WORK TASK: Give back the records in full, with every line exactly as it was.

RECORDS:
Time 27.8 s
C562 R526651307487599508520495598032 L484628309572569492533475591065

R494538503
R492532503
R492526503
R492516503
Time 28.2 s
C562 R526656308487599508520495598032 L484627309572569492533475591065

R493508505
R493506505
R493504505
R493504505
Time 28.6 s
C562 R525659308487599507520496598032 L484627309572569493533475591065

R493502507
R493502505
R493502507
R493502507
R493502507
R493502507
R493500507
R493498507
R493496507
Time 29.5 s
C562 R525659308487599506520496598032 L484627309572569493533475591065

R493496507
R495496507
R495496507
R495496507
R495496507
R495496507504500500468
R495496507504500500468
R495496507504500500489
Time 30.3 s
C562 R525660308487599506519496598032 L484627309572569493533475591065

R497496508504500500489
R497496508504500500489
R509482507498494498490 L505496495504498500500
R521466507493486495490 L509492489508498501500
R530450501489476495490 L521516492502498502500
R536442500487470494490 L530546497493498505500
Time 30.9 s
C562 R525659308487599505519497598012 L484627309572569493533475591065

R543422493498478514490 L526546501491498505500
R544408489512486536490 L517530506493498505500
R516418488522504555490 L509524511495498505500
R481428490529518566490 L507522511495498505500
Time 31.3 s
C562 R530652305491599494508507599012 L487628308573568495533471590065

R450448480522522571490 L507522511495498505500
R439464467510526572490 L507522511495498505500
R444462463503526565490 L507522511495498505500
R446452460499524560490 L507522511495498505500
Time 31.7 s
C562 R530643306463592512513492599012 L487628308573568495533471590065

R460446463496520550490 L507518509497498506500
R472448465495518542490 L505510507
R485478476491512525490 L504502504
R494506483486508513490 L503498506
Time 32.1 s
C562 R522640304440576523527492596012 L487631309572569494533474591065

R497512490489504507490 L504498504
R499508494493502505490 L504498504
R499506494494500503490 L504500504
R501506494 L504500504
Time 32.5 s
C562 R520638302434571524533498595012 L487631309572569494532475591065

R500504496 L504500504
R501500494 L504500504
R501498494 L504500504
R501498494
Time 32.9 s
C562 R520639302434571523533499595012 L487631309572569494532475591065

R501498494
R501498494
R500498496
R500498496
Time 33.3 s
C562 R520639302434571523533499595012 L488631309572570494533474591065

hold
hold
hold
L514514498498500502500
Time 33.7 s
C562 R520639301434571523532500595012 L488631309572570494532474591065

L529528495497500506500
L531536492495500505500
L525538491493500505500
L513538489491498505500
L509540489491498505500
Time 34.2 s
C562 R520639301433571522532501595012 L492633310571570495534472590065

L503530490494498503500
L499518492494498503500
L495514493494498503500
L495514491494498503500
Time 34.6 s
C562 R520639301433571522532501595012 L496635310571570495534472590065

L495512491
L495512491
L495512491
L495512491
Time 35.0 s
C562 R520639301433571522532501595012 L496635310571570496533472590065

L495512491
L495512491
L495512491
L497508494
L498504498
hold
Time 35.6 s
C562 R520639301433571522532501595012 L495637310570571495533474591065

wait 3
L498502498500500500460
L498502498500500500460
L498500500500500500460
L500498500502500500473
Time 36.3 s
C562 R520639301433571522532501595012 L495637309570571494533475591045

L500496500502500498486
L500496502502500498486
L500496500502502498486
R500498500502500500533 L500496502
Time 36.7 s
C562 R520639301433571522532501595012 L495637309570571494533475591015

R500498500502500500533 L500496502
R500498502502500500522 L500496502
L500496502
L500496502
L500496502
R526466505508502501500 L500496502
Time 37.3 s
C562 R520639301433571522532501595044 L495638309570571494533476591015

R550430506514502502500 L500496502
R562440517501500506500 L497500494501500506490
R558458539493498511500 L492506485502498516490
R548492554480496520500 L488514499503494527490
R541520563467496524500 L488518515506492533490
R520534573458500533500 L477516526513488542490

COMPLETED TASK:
Time 27.8 s
C562 R526651307487599508520495598032 L484628309572569492533475591065

R494538503
R492532503
R492526503
R492516503
Time 28.2 s
C562 R526656308487599508520495598032 L484627309572569492533475591065

R493508505
R493506505
R493504505
R493504505
Time 28.6 s
C562 R525659308487599507520496598032 L484627309572569493533475591065

R493502507
R493502505
R493502507
R493502507
R493502507
R493502507
R493500507
R493498507
R493496507
Time 29.5 s
C562 R525659308487599506520496598032 L484627309572569493533475591065

R493496507
R495496507
R495496507
R495496507
R495496507
R495496507504500500468
R495496507504500500468
R495496507504500500489
Time 30.3 s
C562 R525660308487599506519496598032 L484627309572569493533475591065

R497496508504500500489
R497496508504500500489
R509482507498494498490 L505496495504498500500
R521466507493486495490 L509492489508498501500
R530450501489476495490 L521516492502498502500
R536442500487470494490 L530546497493498505500
Time 30.9 s
C562 R525659308487599505519497598012 L484627309572569493533475591065

R543422493498478514490 L526546501491498505500
R544408489512486536490 L517530506493498505500
R516418488522504555490 L509524511495498505500
R481428490529518566490 L507522511495498505500
Time 31.3 s
C562 R530652305491599494508507599012 L487628308573568495533471590065

R450448480522522571490 L507522511495498505500
R439464467510526572490 L507522511495498505500
R444462463503526565490 L507522511495498505500
R446452460499524560490 L507522511495498505500
Time 31.7 s
C562 R530643306463592512513492599012 L487628308573568495533471590065

R460446463496520550490 L507518509497498506500
R472448465495518542490 L505510507
R485478476491512525490 L504502504
R494506483486508513490 L503498506
Time 32.1 s
C562 R522640304440576523527492596012 L487631309572569494533474591065

R497512490489504507490 L504498504
R499508494493502505490 L504498504
R499506494494500503490 L504500504
R501506494 L504500504
Time 32.5 s
C562 R520638302434571524533498595012 L487631309572569494532475591065

R500504496 L504500504
R501500494 L504500504
R501498494 L504500504
R501498494
Time 32.9 s
C562 R520639302434571523533499595012 L487631309572569494532475591065

R501498494
R501498494
R500498496
R500498496
Time 33.3 s
C562 R520639302434571523533499595012 L488631309572570494533474591065

hold
hold
hold
L514514498498500502500
Time 33.7 s
C562 R520639301434571523532500595012 L488631309572570494532474591065

L529528495497500506500
L531536492495500505500
L525538491493500505500
L513538489491498505500
L509540489491498505500
Time 34.2 s
C562 R520639301433571522532501595012 L492633310571570495534472590065

L503530490494498503500
L499518492494498503500
L495514493494498503500
L495514491494498503500
Time 34.6 s
C562 R520639301433571522532501595012 L496635310571570495534472590065

L495512491
L495512491
L495512491
L495512491
Time 35.0 s
C562 R520639301433571522532501595012 L496635310571570496533472590065

L495512491
L495512491
L495512491
L497508494
L498504498
hold
Time 35.6 s
C562 R520639301433571522532501595012 L495637310570571495533474591065

wait 3
L498502498500500500460
L498502498500500500460
L498500500500500500460
L500498500502500500473
Time 36.3 s
C562 R520639301433571522532501595012 L495637309570571494533475591045

L500496500502500498486
L500496502502500498486
L500496500502502498486
R500498500502500500533 L500496502
Time 36.7 s
C562 R520639301433571522532501595012 L495637309570571494533475591015

R500498500502500500533 L500496502
R500498502502500500522 L500496502
L500496502
L500496502
L500496502
R526466505508502501500 L500496502
Time 37.3 s
C562 R520639301433571522532501595044 L495638309570571494533476591015

R550430506514502502500 L500496502
R562440517501500506500 L497500494501500506490
R558458539493498511500 L492506485502498516490
R548492554480496520500 L488514499503494527490
R541520563467496524500 L488518515506492533490
R520534573458500533500 L477516526513488542490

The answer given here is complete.